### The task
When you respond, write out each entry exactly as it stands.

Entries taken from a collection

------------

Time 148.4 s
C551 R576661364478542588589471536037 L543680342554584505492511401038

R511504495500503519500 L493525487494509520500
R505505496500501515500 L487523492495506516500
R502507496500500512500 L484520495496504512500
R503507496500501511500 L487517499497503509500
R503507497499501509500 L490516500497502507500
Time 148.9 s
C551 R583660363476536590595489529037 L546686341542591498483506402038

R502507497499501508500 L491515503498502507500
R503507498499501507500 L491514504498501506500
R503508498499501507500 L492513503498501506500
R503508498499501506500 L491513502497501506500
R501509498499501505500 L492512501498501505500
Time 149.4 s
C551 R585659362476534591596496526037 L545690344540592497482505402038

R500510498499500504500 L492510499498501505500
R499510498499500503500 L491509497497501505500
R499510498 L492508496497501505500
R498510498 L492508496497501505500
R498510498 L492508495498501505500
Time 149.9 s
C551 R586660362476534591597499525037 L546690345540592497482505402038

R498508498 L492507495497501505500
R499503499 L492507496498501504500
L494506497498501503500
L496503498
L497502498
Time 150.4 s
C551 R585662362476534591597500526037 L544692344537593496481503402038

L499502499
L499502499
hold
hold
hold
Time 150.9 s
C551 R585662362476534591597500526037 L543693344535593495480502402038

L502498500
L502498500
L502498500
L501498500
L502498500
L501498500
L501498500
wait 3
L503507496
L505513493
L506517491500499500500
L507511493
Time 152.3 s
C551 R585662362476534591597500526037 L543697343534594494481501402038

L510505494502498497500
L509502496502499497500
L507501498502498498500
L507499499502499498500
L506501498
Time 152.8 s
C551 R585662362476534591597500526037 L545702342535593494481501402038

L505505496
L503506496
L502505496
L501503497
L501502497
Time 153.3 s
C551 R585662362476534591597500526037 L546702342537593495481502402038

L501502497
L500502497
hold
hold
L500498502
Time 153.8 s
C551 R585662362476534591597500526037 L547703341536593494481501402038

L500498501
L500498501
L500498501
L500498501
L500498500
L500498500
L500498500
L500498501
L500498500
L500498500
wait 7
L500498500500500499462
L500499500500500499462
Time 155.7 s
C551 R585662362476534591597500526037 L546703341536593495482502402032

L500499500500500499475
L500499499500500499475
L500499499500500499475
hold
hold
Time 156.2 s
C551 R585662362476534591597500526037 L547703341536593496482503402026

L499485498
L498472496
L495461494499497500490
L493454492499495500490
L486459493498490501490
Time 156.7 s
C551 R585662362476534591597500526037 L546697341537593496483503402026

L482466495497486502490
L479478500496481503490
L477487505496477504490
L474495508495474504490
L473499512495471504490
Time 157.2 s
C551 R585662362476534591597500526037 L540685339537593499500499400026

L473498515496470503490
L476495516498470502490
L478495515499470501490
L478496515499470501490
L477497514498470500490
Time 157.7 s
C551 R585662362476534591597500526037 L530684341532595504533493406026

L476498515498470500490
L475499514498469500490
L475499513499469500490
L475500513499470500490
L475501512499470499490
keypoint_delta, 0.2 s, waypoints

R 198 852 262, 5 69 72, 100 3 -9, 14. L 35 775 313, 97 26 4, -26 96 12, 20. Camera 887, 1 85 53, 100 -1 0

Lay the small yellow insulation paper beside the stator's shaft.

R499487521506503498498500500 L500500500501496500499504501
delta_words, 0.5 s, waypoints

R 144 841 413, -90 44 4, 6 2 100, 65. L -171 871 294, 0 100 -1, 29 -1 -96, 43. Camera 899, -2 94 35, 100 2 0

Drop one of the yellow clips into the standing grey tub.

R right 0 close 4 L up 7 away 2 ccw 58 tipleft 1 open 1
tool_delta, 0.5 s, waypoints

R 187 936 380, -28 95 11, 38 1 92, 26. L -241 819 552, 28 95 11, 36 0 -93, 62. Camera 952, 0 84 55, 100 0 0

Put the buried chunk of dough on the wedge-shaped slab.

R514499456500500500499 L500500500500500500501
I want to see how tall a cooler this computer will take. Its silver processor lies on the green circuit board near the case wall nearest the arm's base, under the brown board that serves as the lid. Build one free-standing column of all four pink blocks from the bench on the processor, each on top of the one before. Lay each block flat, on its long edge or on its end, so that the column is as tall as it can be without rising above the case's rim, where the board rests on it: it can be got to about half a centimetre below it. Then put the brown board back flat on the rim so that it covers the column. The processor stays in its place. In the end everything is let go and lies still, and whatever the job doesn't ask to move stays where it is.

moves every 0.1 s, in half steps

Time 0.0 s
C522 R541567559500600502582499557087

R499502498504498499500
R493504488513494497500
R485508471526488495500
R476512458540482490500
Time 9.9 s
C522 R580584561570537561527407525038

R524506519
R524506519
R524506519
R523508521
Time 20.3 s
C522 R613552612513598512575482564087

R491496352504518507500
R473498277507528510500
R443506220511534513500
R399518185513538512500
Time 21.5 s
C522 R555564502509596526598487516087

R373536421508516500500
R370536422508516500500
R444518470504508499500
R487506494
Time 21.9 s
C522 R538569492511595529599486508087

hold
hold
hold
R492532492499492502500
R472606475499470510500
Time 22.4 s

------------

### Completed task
Time 148.4 s
C551 R576661364478542588589471536037 L543680342554584505492511401038

R511504495500503519500 L493525487494509520500
R505505496500501515500 L487523492495506516500
R502507496500500512500 L484520495496504512500
R503507496500501511500 L487517499497503509500
R503507497499501509500 L490516500497502507500
Time 148.9 s
C551 R583660363476536590595489529037 L546686341542591498483506402038

R502507497499501508500 L491515503498502507500
R503507498499501507500 L491514504498501506500
R503508498499501507500 L492513503498501506500
R503508498499501506500 L491513502497501506500
R501509498499501505500 L492512501498501505500
Time 149.4 s
C551 R585659362476534591596496526037 L545690344540592497482505402038

R500510498499500504500 L492510499498501505500
R499510498499500503500 L491509497497501505500
R499510498 L492508496497501505500
R498510498 L492508496497501505500
R498510498 L492508495498501505500
Time 149.9 s
C551 R586660362476534591597499525037 L546690345540592497482505402038

R498508498 L492507495497501505500
R499503499 L492507496498501504500
L494506497498501503500
L496503498
L497502498
Time 150.4 s
C551 R585662362476534591597500526037 L544692344537593496481503402038

L499502499
L499502499
hold
hold
hold
Time 150.9 s
C551 R585662362476534591597500526037 L543693344535593495480502402038

L502498500
L502498500
L502498500
L501498500
L502498500
L501498500
L501498500
wait 3
L503507496
L505513493
L506517491500499500500
L507511493
Time 152.3 s
C551 R585662362476534591597500526037 L543697343534594494481501402038

L510505494502498497500
L509502496502499497500
L507501498502498498500
L507499499502499498500
L506501498
Time 152.8 s
C551 R585662362476534591597500526037 L545702342535593494481501402038

L505505496
L503506496
L502505496
L501503497
L501502497
Time 153.3 s
C551 R585662362476534591597500526037 L546702342537593495481502402038

L501502497
L500502497
hold
hold
L500498502
Time 153.8 s
C551 R585662362476534591597500526037 L547703341536593494481501402038

L500498501
L500498501
L500498501
L500498501
L500498500
L500498500
L500498500
L500498501
L500498500
L500498500
wait 7
L500498500500500499462
L500499500500500499462
Time 155.7 s
C551 R585662362476534591597500526037 L546703341536593495482502402032

L500499500500500499475
L500499499500500499475
L500499499500500499475
hold
hold
Time 156.2 s
C551 R585662362476534591597500526037 L547703341536593496482503402026

L499485498
L498472496
L495461494499497500490
L493454492499495500490
L486459493498490501490
Time 156.7 s
C551 R585662362476534591597500526037 L546697341537593496483503402026

L482466495497486502490
L479478500496481503490
L477487505496477504490
L474495508495474504490
L473499512495471504490
Time 157.2 s
C551 R585662362476534591597500526037 L540685339537593499500499400026

L473498515496470503490
L476495516498470502490
L478495515499470501490
L478496515499470501490
L477497514498470500490
Time 157.7 s
C551 R585662362476534591597500526037 L530684341532595504533493406026

L476498515498470500490
L475499514498469500490
L475499513499469500490
L475500513499470500490
L475501512499470499490
keypoint_delta, 0.2 s, waypoints

R 198 852 262, 5 69 72, 100 3 -9, 14. L 35 775 313, 97 26 4, -26 96 12, 20. Camera 887, 1 85 53, 100 -1 0

Lay the small yellow insulation paper beside the stator's shaft.

R499487521506503498498500500 L500500500501496500499504501
delta_words, 0.5 s, waypoints

R 144 841 413, -90 44 4, 6 2 100, 65. L -171 871 294, 0 100 -1, 29 -1 -96, 43. Camera 899, -2 94 35, 100 2 0

Drop one of the yellow clips into the standing grey tub.

R right 0 close 4 L up 7 away 2 ccw 58 tipleft 1 open 1
tool_delta, 0.5 s, waypoints

R 187 936 380, -28 95 11, 38 1 92, 26. L -241 819 552, 28 95 11, 36 0 -93, 62. Camera 952, 0 84 55, 100 0 0

Put the buried chunk of dough on the wedge-shaped slab.

R514499456500500500499 L500500500500500500501
I want to see how tall a cooler this computer will take. Its silver processor lies on the green circuit board near the case wall nearest the arm's base, under the brown board that serves as the lid. Build one free-standing column of all four pink blocks from the bench on the processor, each on top of the one before. Lay each block flat, on its long edge or on its end, so that the column is as tall as it can be without rising above the case's rim, where the board rests on it: it can be got to about half a centimetre below it. Then put the brown board back flat on the rim so that it covers the column. The processor stays in its place. In the end everything is let go and lies still, and whatever the job doesn't ask to move stays where it is.

moves every 0.1 s, in half steps

Time 0.0 s
C522 R541567559500600502582499557087

R499502498504498499500
R493504488513494497500
R485508471526488495500
R476512458540482490500
Time 9.9 s
C522 R580584561570537561527407525038

R524506519
R524506519
R524506519
R523508521
Time 20.3 s
C522 R613552612513598512575482564087

R491496352504518507500
R473498277507528510500
R443506220511534513500
R399518185513538512500
Time 21.5 s
C522 R555564502509596526598487516087

R373536421508516500500
R370536422508516500500
R444518470504508499500
R487506494
Time 21.9 s
C522 R538569492511595529599486508087

hold
hold
hold
R492532492499492502500
R472606475499470510500
Time 22.4 s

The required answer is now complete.